Just to make matters a little more confusing, GVW is also known by a few other names. So if you see the terms maximum authorised mass (MAM), permissible maximum weight (PMW) or revenue weight, don’t worry – they all mean the same thing. 

Most of the vans you see on the road, from the plumber’s to the delivery driver’s, are below the all-important 3500kg gross vehicle weight (GVW). 

That includes medium vans like the Citroën Berlingo, Ford Transit Custom, and Vauxhall Vivaro. Most large vans – e.g. the Mercedes Sprinter, Renault Master and Volkswagen Crafter – are also below 3500kg GVW – however, you need to exercise caution here, because some of the heavier-duty versions of these vans can have a GVW of more than 3500kg, making them illegal to drive with a normal car licence.

To be able to drive these heavier-duty versions, you’d need to have a C1 category on your licence. If you got your driving licence after 1 January 1997, that means you’d need to pass an additional driving test. 

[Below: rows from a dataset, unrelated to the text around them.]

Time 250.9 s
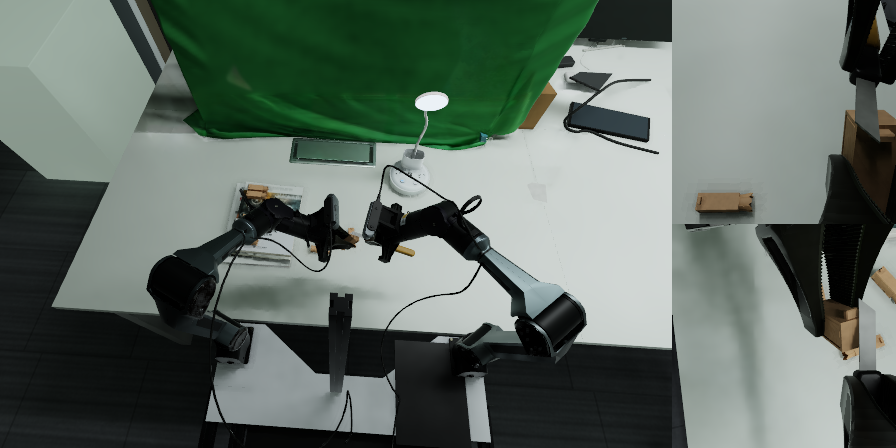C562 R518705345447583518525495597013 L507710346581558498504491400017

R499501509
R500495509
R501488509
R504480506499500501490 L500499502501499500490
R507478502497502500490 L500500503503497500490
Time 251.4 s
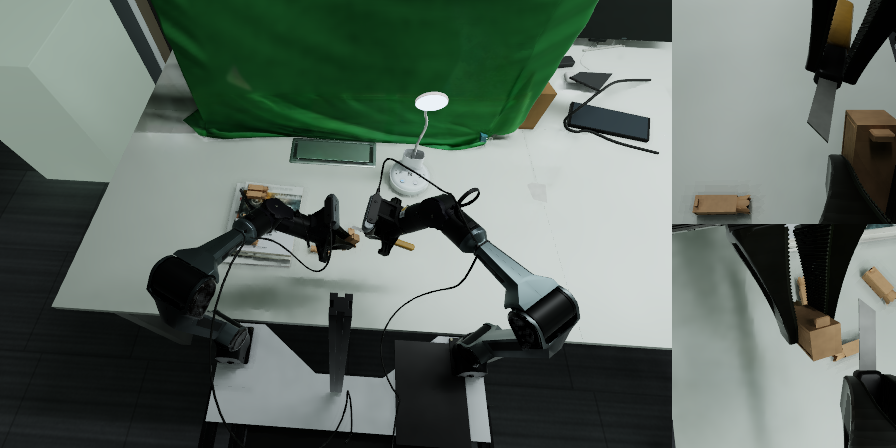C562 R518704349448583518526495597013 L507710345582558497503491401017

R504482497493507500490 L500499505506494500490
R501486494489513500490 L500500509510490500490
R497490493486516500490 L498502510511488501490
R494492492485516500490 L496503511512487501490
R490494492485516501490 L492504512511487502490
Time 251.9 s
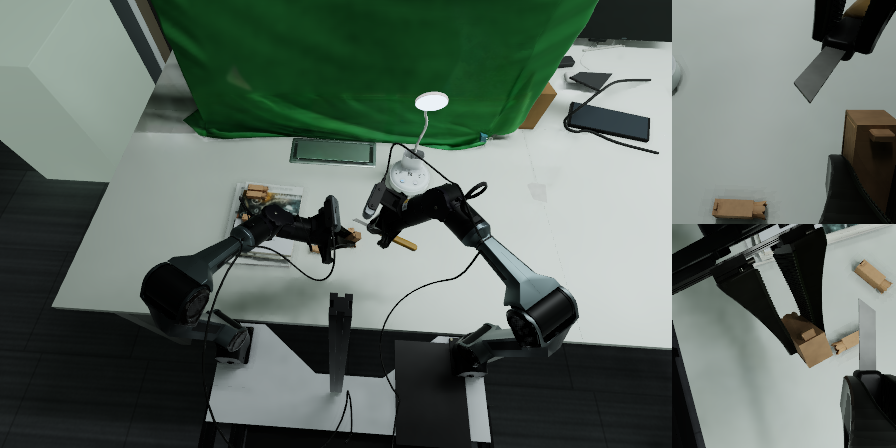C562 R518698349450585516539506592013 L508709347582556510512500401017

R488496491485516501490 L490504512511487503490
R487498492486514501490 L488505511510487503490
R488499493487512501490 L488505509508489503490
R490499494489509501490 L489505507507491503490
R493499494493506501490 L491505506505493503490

Volkswagen Transporter Sportline front

Where can I find my van's GVW?

The maximum amount a van is certified to carry (or tow) can be found on a van’s vehicle identification number (VIN) plate.This should show exactly how much you can carry, and where the load should be placed within the van.

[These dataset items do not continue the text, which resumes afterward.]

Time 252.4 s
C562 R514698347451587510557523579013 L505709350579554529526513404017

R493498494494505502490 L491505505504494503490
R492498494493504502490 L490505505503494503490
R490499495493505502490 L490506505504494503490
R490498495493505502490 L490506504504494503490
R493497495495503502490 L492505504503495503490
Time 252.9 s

As a guideline, most small vans – for example, the Toyota Proace City – will have a limit of less than 2.5 tonnes; meanwhile, mid-sized vans, like the Volkswagen Transporter, will vary from 2.6 tonnes to 3.2 tonnes. Large vans (such as the Ford Transit) will generally be limited to 3.5 tonnes or less, but as we’ve already discussed, some versions will have higher GVWs. 

You will usually also find the plated weights of the van recorded on a sticker or a small metal plate inside the door of the driver or passenger side of the vehicle. Occasionally they can be found under the bonnet.

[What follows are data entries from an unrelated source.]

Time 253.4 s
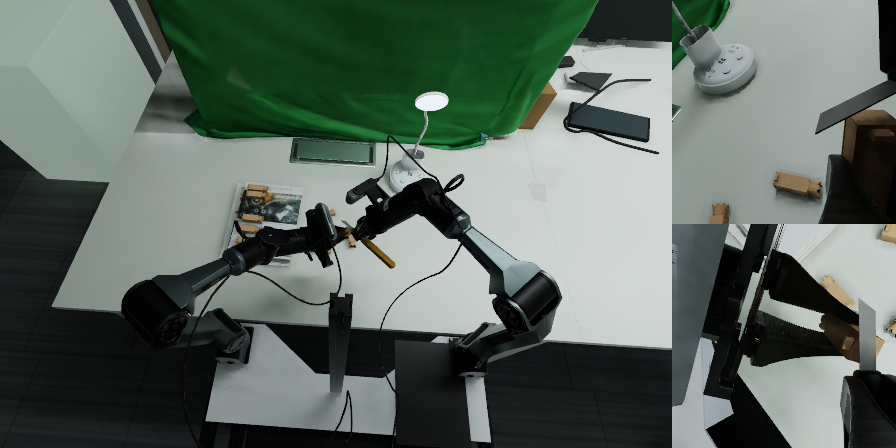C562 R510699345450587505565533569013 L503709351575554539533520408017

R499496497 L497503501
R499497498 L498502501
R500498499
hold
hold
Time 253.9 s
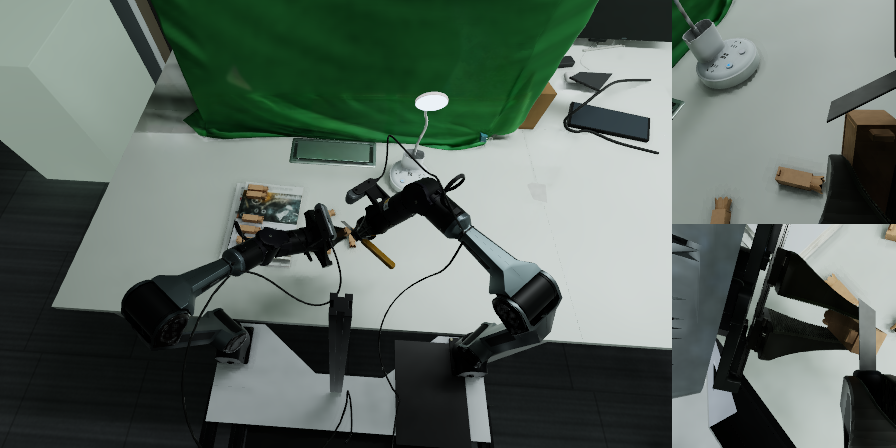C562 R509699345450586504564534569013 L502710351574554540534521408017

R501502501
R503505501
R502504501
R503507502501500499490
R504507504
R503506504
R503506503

The plate will typically list the GVW and the axle weights, which are the maximum weights that can be carried over both the front and rear axles. You should also find the maximum gross train weight (GTW), which is the maximum combined weight of a van and trailer, including the load in each.

Ford E-Transit front - Large Van of the Year

Can I tow a trailer with a van on a car licence?

There are a couple of rules to consider here. First, If you passed your driving test on or after 1 January 1997, you’re allowed to tow a trailer with a MAM of up to 3500kg behind a van with a GVW of up to 3500kg.

However, if you passed your car driving test before that date, grandfather rights will entitle you to drive a vehicle and trailer combination weighing up to 8250kg. If you’re unsure which rule applies to you, you can view your driving licence information on the Government website.

However much your driving licence allows you to tow, it’s also essential (and a legal requirement) that you don’t exceed your van’s GTW or its maximum towing mass (the maximum weight for a laden trailer). 

The MAM and axle weight(s) for the trailer itself should also be adhered to, and these are usually recorded on the trailer's VIN plate.

Are there any exceptions to the van licencing rules?

Electric vans are typically heavier because of their battery weight.

As a result, you’re allowed to drive an electric van with a GVW of up to 4250kg, as long as you complete at least five hours of training and are certified to do so. An example of a large electric van is the Ford E-Transit – a former What Car? Van of the Year.

Again, this doesn’t apply if you passed your driving test before January 1, 1997, because if that is the case, your grandfather rights will already allow you to drive a van or small truck of up to 7.5 tonnes, and tow a vehicle and trailer combination of up to 8250kg.

Citroen Ami Cargo 2022 load bay

Checklist before you drive a van:

- Double check that your driving licence includes the category of vehicle that you want to drive. The B category licence will let you drive all vans weighing less than 3500kg. A C1 licence enables you to drive vans weighing up to 7500kg.

- Check the plated weights of the vehicle you’re intending to drive, and when loading it, take care not to exceed them.

- If you're planning to tow a trailer, make sure that you've loaded it according to its plated weights, as well as those of the van being used to pull it.